A: DNR cannot say definitively, but it is likely the tegus in Toombs and Tattnall originated with captive animals that either escaped or were released.

Q: Are tegus a threat to pets?

A: While tegus are omnivores and eat a variety of plant and animal matter, they are not considered a threat to pet dogs and cats. Florida’s wildlife agency—which has been dealing with tegus much longer than Georgia DNR—is not aware of any predatory attacks on pets in that state. However, DNR advises against leaving pet food outdoors: It can attract tegus and other wildlife to your yard.

Q: Could tegus spread to other parts of Georgia?

A: Tegus can brumate (reptile hibernation) during colder months, increasing their likelihood for survival across the state. There is scientific evidence suggesting tegus could spread even to other parts of the southeastern U.S. In Florida, tegus have established three wild populations and are considered a high-priority exotic, invasive animal targeted for removal from the wild.

Q: What is being done to deal with tegus in Toombs and Tattnall or elsewhere in the state?

A: DNR is working with the U.S. Geological Society and Georgia Southern University to trap tegus in the area of Toombs and Tattnall counties, removing animals and assessing the population. Trapped tegus are humanely euthanized and their diet and reproductive status are documented. Also, public outreach is raising awareness of the threat tegus pose and the need to report them.

Elsewhere in the state, DNR is responding to any reported sightings. Rapid response is key to combating the establishment and spread of tegus and other exotic invasive species.

Q: Can tegus be owned as pets?

A: Tegus are legal in Georgia to own as pets and they are popular in the pet trade, but it is illegal to release any non-native animal into the wild without a permit.

Q: Can I kill a tegu if I see it in the wild?

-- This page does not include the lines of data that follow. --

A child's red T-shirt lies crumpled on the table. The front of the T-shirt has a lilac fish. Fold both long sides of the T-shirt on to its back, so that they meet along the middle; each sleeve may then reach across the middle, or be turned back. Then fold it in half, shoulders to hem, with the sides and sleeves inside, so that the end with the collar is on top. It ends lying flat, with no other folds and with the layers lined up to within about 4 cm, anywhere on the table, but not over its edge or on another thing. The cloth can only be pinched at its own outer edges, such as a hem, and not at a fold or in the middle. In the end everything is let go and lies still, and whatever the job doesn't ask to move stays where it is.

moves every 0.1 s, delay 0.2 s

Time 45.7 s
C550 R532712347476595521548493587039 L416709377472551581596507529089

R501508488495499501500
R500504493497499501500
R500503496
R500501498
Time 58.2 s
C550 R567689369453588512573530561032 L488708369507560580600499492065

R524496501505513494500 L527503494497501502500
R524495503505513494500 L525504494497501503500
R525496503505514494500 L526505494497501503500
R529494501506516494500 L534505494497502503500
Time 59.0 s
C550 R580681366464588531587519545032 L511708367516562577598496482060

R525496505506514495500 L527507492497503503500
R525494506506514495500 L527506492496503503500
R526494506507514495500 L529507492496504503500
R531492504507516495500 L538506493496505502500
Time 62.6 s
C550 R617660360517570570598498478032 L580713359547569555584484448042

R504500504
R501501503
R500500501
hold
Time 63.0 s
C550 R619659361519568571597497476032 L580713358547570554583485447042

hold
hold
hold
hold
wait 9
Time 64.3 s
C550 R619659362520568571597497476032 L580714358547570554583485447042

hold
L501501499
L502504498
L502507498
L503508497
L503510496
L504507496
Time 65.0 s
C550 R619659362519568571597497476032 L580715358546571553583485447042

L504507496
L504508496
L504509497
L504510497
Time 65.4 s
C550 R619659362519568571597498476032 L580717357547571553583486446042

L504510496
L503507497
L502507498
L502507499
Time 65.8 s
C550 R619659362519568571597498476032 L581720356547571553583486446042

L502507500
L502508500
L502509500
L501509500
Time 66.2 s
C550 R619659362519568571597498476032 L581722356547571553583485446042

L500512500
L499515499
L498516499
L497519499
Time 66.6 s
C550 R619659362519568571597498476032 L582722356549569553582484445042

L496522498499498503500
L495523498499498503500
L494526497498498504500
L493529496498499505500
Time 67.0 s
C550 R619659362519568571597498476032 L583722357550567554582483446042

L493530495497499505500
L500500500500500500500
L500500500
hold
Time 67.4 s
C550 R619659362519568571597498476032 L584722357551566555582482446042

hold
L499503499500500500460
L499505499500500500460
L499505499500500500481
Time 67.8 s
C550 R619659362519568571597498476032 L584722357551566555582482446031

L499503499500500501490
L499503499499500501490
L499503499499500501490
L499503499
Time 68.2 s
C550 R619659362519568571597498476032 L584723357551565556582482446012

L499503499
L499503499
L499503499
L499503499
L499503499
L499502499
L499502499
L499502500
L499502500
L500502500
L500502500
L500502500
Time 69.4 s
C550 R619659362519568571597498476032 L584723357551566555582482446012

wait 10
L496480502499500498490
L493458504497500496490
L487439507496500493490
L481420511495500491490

A: Yes. Tegus are not native to Georgia and as a non-native species they can be trapped or killed on private property with the landowner’s permission and using legal methods in accordance with local ordinances, animal cruelty laws and safety precautions.

Q: In the Toombs-Tattnall area, will DNR or its partners remove a tegu from my property?

A: DNR is working with the USGS and Georgia Southern to remove tegus from the wild in the area and will respond to confirmed sightings in the area if possible.